I am going to put this as an answer because I'll post some code. 

@blacksite (in the comments): It may be easier to work in a metric crs. Consider this, where I convert your point to UTM zone 10N (EPSG:32610), to get a metric projection, then create a circular buffer and take its bounding box:

```
import geopandas as gpd
from shapely.geometry import Point, box

p = Point((-124.76410018717496, 48.7307614817832))  # lon, lat
pp = gpd.GeoSeries(p).set_crs(4326).to_crs(32610)[0] # Convert to UTM for plot)

gs = gpd.GeoSeries(p).set_crs(4326).to_crs(32610).buffer(1609,34) # 1 mile circular buffer

gs_plot = gpd.GeoSeries([pp,box(*gs.bounds.values[0])]).set_crs(32610) # For plotting

# Plot
ax = gs_plot[1:].plot()
gs_plot[:1].plot(ax=ax, color="red")
```

[![enter image description here][1]][1]

```
ax = gs_plot.to_crs(4326)[1:].plot()
gs_plot[:1].to_crs(4326).plot(ax=ax, color="red")
```

[![enter image description here][2]][2]


I think, this is much easier.
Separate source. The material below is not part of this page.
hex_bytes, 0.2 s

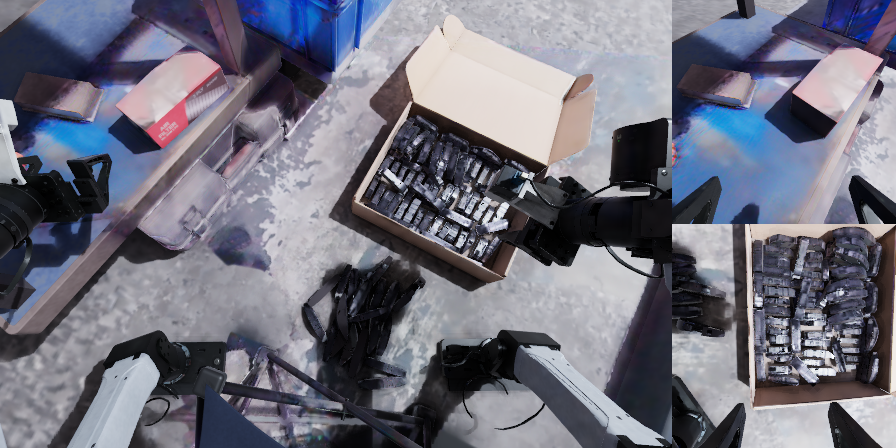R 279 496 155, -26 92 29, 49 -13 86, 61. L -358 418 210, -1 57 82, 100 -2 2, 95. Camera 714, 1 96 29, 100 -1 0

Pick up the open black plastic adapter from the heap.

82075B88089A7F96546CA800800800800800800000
The only "difficult" part now would be to check for each of your points, in which UTM zone they lie in. [This](https://www.nrcan.gc.ca/earth-sciences/geography/topographic-information/maps/utm-grid-map-projections/utm-grid-universal-transverse-mercator-projection/9779) and [this](http://glaikit.org/tag/utm/) may help, but I'm pretty sure that there's a very nice way to find out by the lat/lon coordinates in which zone they are in. 

I hope this helps. I am not entirely sure whether this is what you are looking for.